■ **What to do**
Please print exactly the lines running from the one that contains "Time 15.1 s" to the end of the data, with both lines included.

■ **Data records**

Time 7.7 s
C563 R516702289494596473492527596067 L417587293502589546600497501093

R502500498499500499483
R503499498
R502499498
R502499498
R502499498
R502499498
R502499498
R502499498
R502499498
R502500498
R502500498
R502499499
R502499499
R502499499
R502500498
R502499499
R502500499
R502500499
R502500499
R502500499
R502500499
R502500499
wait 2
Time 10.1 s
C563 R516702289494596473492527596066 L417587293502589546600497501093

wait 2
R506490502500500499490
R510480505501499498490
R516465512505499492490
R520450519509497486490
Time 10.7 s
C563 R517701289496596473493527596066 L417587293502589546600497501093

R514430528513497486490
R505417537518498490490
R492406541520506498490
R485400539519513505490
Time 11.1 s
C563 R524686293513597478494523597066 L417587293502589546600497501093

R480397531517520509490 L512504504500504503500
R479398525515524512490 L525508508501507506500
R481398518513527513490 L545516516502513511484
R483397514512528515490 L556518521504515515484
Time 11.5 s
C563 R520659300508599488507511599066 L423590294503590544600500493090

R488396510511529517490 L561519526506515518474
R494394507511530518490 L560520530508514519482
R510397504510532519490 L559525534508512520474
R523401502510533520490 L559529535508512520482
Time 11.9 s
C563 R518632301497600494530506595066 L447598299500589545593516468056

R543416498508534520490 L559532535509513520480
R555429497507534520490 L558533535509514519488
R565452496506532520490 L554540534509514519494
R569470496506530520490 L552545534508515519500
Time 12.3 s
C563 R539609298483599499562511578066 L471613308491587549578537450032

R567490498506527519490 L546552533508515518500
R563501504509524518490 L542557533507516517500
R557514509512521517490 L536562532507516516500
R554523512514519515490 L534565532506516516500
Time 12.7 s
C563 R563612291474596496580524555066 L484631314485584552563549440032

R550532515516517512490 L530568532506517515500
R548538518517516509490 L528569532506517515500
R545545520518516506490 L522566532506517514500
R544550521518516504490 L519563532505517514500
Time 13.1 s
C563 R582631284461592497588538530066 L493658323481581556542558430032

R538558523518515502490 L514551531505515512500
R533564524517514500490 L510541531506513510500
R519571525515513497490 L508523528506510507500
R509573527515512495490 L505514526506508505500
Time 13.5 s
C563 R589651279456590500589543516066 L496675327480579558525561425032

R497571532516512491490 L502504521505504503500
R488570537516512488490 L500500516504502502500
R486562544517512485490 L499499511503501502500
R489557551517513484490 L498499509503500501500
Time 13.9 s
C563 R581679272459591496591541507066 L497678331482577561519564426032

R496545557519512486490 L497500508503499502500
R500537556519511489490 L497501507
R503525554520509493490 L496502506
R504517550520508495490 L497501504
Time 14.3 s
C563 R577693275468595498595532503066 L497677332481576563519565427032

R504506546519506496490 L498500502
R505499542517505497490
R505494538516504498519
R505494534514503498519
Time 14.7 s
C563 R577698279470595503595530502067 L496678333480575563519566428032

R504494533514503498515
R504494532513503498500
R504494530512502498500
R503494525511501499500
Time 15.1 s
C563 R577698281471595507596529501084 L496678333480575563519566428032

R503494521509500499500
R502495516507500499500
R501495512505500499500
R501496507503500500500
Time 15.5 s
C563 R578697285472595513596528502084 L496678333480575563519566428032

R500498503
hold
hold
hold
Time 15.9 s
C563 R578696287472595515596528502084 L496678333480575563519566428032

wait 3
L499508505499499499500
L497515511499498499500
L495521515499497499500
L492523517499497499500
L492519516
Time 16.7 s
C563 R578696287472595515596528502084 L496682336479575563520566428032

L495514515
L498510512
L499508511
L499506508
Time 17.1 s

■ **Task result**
Time 15.1 s
C563 R577698281471595507596529501084 L496678333480575563519566428032

R503494521509500499500
R502495516507500499500
R501495512505500499500
R501496507503500500500
Time 15.5 s
C563 R578697285472595513596528502084 L496678333480575563519566428032

R500498503
hold
hold
hold
Time 15.9 s
C563 R578696287472595515596528502084 L496678333480575563519566428032

wait 3
L499508505499499499500
L497515511499498499500
L495521515499497499500
L492523517499497499500
L492519516
Time 16.7 s
C563 R578696287472595515596528502084 L496682336479575563520566428032

L495514515
L498510512
L499508511
L499506508
Time 17.1 s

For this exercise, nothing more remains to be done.